By JERRY HITCHCOCK
Spend some time on any trail in North Idaho, and you’re bound to ask this question sooner or later: Who maintains this for the public to enjoy?
The answer more often than not is volunteers, who give their time, sweat and blood to make sure that others can enjoy our wondrous region with either a quick jaunt down a path, or a day-long trek utilizing one of our trail systems.
I had the chance to spend a day recently helping one volunteer group work on a trail at Farragut State Park. Although I was severely lacking in the experience department, those others in my group easily made up for my shortcomings. And truth be told, much of trail design and maintenance is common sense, with only a few simple rules to follow.
The group, consisting of Rusty Baillie of Dalton Gardens, John Bowman, Mountain View Cyclery owner, and Shane Myr, Two Wheeler Dealer general manager, had singled out a section of the Shoreline Trail in Farragut to upgrade.
Baillie had done some advance work, getting with the Forest Service and State Park officials to down some trees, which would be used to shore up the Shoreline Trail… sorry, I couldn’t resist.
The group gathered at the parking lot on the west end of the trail, and we all collected tools out of our vehicles and descended to where we’d be working. Once we got there, Baillie pointed out the areas of the trail which had eroded due to either human traffic or natural erosion. Our task was to haul the pre-cut timbers over to these areas and place them at the base of the trail tread, after we built up the area between the sloping trail as a bed for the log to rest on. To do this, we searched the shore for flat rocks, which we fitted and stacked with all the skill of a journeyman mason.
Once we had the first area built up, we marched over to the first log, where Baillie had heavy ropes and 4-foot-long wooden skewers we used to lift the cargo and trudge back up the trail. By using the ropes and skewers, the load is manageable, but the sloping trail proved to be hard to navigate — one man on the top edge of the trail and one below, both fighting with the vegetation to bring the log into position.
Since Baillie had measured and pre-cut the logs to the correct length, placement was a breeze. Once we had the log set, we started to backfill with dirt and small rocks to rebuild the tread to the proper slope, which needs to gently angle toward the water for drainage. Water was applied with buckets and some foot tamping set the tread, and it was ready for business.
Next we repeated the process further up the trail a couple times and did some basic trail maintenance in the area to make it user-friendly.
During the process, Baillie gave an update on why volunteers are needed to maintain our routes in the region.
“Idaho Parks went self-supporting a few years ago so they have to pay their way…which makes them tend to count their pennies,” he said. “We are a group of very dedicated folks for whom digging dirt has become a lifestyle, a physical challenge, a way forward and an art form.”
Baillie said a trained trail worker can add extra touches like an artist paints a picture or carves a sculpture. “And we liked the way it looked when we were done.

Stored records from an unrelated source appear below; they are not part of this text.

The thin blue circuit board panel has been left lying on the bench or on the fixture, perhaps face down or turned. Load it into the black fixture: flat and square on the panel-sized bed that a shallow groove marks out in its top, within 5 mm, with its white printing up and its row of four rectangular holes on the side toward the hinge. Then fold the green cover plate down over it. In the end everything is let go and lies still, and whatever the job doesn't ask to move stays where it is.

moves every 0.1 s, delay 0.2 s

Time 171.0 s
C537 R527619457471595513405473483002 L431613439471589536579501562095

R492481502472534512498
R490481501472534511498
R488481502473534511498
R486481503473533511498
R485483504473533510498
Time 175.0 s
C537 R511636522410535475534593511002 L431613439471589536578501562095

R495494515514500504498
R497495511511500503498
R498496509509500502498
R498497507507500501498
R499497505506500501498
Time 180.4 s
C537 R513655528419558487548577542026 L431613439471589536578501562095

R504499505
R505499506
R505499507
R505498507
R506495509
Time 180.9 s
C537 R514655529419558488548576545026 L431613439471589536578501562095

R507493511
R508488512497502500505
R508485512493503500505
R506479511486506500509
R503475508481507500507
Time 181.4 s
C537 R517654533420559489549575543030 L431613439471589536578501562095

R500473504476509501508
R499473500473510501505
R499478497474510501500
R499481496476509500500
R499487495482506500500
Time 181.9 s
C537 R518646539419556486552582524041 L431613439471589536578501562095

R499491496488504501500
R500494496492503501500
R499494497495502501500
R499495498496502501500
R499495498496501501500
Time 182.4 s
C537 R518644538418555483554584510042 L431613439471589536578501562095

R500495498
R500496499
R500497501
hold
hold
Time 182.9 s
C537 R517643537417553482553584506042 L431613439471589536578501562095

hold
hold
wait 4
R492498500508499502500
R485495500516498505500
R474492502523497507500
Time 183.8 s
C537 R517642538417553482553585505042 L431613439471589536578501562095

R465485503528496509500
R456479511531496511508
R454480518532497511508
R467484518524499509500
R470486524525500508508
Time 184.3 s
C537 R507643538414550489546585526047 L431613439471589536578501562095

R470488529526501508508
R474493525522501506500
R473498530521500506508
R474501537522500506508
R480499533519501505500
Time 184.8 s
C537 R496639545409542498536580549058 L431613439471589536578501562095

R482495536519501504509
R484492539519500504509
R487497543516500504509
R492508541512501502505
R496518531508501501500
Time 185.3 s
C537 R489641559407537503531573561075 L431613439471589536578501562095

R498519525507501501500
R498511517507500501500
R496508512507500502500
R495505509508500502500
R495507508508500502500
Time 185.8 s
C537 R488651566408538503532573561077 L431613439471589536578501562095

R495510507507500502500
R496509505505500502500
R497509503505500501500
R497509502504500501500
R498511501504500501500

“This (work) is way beyond dollars and cents. If you costed out our financial gain for time spent, it would come out to small fractions of a penny per hour.”
Bowman also volunteers and heads a crew which designs and builds the Empire Trail system on the west side of Spirit Lake. Myr has been designing and maintaining North Idaho area trails for nearly a decade.
“There has to be an aesthetic and ethical component (to trail design and maintenance),” Baillie said. “Also these are pivotal times for our civilization. Our economy and society is teetering…our cities are in chaos and we are desperately trying to build a new political system. Our culture seems to be driven predominantly by selfish, short-term motivations.
“Maybe us trail builders are smart and sensitive enough to realize that our best hope for a viable future and a happy life is to get back to helping our fellow beings, our environment and our nation!”
If you’d like to get involved in helping maintain our area trails, contact the Idaho Panhandle Mountain Bike Alliance via their Facebook page, or on Twitter (@panhandlemba), or get in touch with a local bike shop.
Working on trails is a great way to enjoy nature and get a nice workout at the same time. Plus you’ll sleep better knowing you did your part as a giver, and not just a taker.